The bar graph is probably familiar to everyone. After all, almost every camera has this type of display with regard to exposure metering. The fraction of 1/20, as in this example, indicates the set exposure time in seconds (1/20 sec). In some cameras, instead of the fraction, only a number like e.g. 20 is displayed, which stands for 1/20 sec. If there is a quotation mark after the number, it represents a whole second; 20" would therefore correspond to whole 20 seconds. To the right of it the aperture value is displayed. In this example a aperture-value of f/2.8 is set and below the photosensitivity value of ISO 125 is shown. When the values set in the camera are changed, you will notice that the highlighted bar in the middle begins to move. This in-camera metering indicator shows the approximate exposure of the image. In this example, the image would be underexposed by one f-stop (-1 EV), i.e. it would be slightly too dark. This can be corrected by increasing the exposure time accordingly, opening the aperture further and/or increasing the ISO value. The exposure estimated by the camera as optimal is given when the displayed bar is at zero. However, the automatic exposure metering is only for orientation, because in some cases it is useful to over- or underexpose an image. Ideally, the final result should be checked by means of the histogram.

With regard to exposure metering, there are different modes: For example, the integral metering (Average metering), in which an average value of the entire image is calculated, or the center-weighted average metering, in which the metering points in the middle of the image are more important than the metering points at the edges. But what all modes have in common is that the camera considers an image as optimally exposed when the average luminosity reaches a 50-percent grey value. If it is now very dark outside, the camera would brighten the picture until the 50% value is reached. The result would be an image that is much too bright for our perception, since it does not correspond to what was seen with the naked eye. Nevertheless, it can be useful to take pictures like this. The automatic exposure metering works very well during the day, but during the blue hour or at night, you should deliberately shoot underexposed if you are working with the JPEG format. Especially the twilight is a bit complicated due to the fast changing light conditions. Here some test patterns should be created and simply checked on the display. Afterwards it is checked whether the set exposure is satisfactory. However, the settings should be checked at least every 5 minutes and updated if necessary. Manual camera mode M is best suited for this.
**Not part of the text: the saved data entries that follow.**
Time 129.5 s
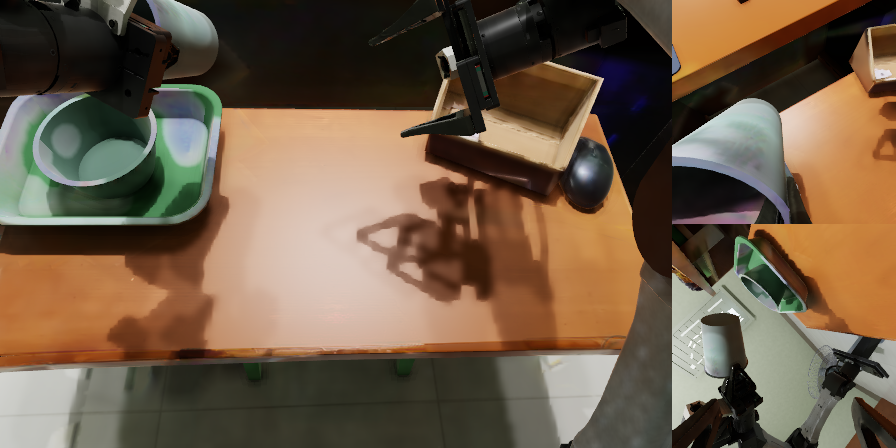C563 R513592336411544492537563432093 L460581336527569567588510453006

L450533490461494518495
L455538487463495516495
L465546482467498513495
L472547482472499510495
The integral measurement (Average metering)

For the integral measurement, all measuring points distributed over the sensor are included equally in the calculation. From the different exposure values, an average value is calculated from which the correct exposure is determined. This method is more suitable for low-contrast subjects (e.g. in heavily cloudy conditions).
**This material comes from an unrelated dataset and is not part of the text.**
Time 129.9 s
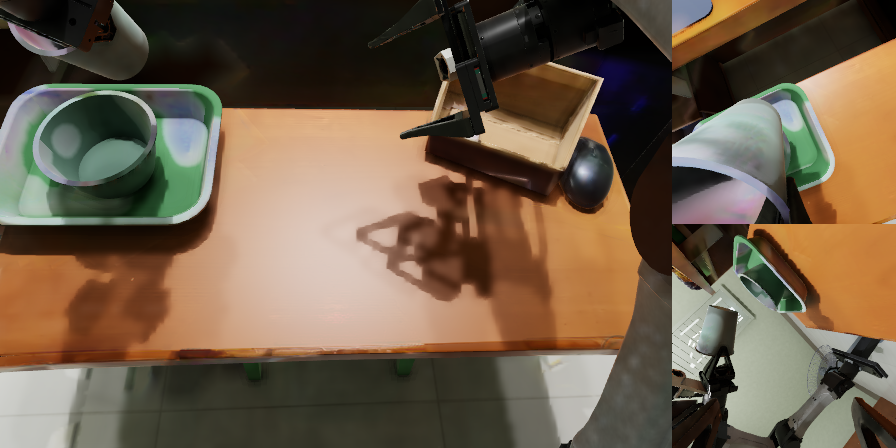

The center-weighted metering

In contrast to the integral measurement, the middle measuring fields are more strongly included in the calculation than measuring fields located at the edges. This method is more suitable for high-contrast subjects than the integral measurement. The disadvantage of this method, however, is that the main subject should be in the center of the image in order to perform a correct measurement. However, with many cameras, the exposure can be saved with the shutter release button half-pressed. This makes it easy to achieve a correct exposure. To do this, the subject is first centered, the shutter-release button is pressed halfway, the image section is changed in terms of composition, and finally the actual image is taken. In manual mode M, it's easier because you don't have to press the shutter button halfway, because the values don't change automatically anyway. With the center-weighted measurement you are almost always on the right side, even under slightly complicated conditions.

The matrix measurement (Multi-zone metering)
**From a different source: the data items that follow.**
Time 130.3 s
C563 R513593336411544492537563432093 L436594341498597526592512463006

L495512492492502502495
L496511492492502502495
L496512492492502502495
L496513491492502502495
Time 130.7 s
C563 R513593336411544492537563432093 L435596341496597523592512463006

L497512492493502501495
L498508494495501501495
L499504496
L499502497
The exposure is determined over several measuring fields and is based on highly complex algorithms. In addition to brightness, the color distribution is also taken into account, so that the camera recognizes typical motif situations and carries out a profile correction in this respect. However, as is the case with fully automatic systems, the camera may misinterpret the situation. In most cases, however, this function works very reliably and is extremely precise under standard situations, but is not supported by all camera models.

Spot Metering

Only a single measuring point is used for spot metering. With most cameras, the desired measuring field can be selected from a variety of fields. Alternatively, as with center-weighted measurement, a half-pressed trigger can be used. When it comes to exposing only a small important detail in the image correctly, spot metering is the right method.

 

Some cameras even offer the possibility of fine tuning between the different types of exposure metering. Thus, all measuring methods are carried out by the camera at the same time, and the weighting of the individual results of the individual methods can be pre-set to determine the extent to which the individual results are incorporated into the final result. A weighted average is calculated from these presettings. However, this is more interesting for sports & event photographers, if there is only one attempt and the exposure has to be right at the first and only time. In architectural photography, there is usually enough time to perfect the exposure manually. Therefore, the results of the exposure measurement are used as a rough orientation point, which has to be refined afterwards. The method of center-weighted measurement is therefore sufficiently suitable for 90% of our motifs.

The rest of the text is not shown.